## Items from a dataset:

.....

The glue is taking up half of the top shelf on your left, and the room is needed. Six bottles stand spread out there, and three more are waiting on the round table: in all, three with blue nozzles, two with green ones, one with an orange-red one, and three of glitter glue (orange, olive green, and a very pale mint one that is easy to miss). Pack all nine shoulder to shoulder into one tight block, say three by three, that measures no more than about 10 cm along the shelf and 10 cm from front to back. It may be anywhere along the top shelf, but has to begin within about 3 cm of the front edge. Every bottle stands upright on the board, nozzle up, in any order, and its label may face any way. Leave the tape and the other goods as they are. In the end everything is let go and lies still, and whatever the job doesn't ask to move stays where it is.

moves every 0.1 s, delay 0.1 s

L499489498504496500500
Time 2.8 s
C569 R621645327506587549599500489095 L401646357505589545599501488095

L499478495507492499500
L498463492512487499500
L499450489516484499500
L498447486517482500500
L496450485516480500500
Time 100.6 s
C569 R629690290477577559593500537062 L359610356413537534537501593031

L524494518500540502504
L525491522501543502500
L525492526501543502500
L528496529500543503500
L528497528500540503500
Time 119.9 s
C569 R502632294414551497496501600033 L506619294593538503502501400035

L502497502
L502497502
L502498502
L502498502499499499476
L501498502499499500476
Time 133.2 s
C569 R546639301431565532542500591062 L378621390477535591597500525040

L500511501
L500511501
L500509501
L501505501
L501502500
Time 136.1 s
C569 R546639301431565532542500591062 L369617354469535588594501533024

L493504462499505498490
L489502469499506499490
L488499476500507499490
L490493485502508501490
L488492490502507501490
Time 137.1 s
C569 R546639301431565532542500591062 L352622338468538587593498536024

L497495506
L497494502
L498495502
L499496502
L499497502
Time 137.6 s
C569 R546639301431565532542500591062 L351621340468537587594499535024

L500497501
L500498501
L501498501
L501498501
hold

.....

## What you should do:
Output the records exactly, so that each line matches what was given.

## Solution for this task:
The glue is taking up half of the top shelf on your left, and the room is needed. Six bottles stand spread out there, and three more are waiting on the round table: in all, three with blue nozzles, two with green ones, one with an orange-red one, and three of glitter glue (orange, olive green, and a very pale mint one that is easy to miss). Pack all nine shoulder to shoulder into one tight block, say three by three, that measures no more than about 10 cm along the shelf and 10 cm from front to back. It may be anywhere along the top shelf, but has to begin within about 3 cm of the front edge. Every bottle stands upright on the board, nozzle up, in any order, and its label may face any way. Leave the tape and the other goods as they are. In the end everything is let go and lies still, and whatever the job doesn't ask to move stays where it is.

moves every 0.1 s, delay 0.1 s

L499489498504496500500
Time 2.8 s
C569 R621645327506587549599500489095 L401646357505589545599501488095

L499478495507492499500
L498463492512487499500
L499450489516484499500
L498447486517482500500
L496450485516480500500
Time 100.6 s
C569 R629690290477577559593500537062 L359610356413537534537501593031

L524494518500540502504
L525491522501543502500
L525492526501543502500
L528496529500543503500
L528497528500540503500
Time 119.9 s
C569 R502632294414551497496501600033 L506619294593538503502501400035

L502497502
L502497502
L502498502
L502498502499499499476
L501498502499499500476
Time 133.2 s
C569 R546639301431565532542500591062 L378621390477535591597500525040

L500511501
L500511501
L500509501
L501505501
L501502500
Time 136.1 s
C569 R546639301431565532542500591062 L369617354469535588594501533024

L493504462499505498490
L489502469499506499490
L488499476500507499490
L490493485502508501490
L488492490502507501490
Time 137.1 s
C569 R546639301431565532542500591062 L352622338468538587593498536024

L497495506
L497494502
L498495502
L499496502
L499497502
Time 137.6 s
C569 R546639301431565532542500591062 L351621340468537587594499535024

L500497501
L500498501
L501498501
L501498501
hold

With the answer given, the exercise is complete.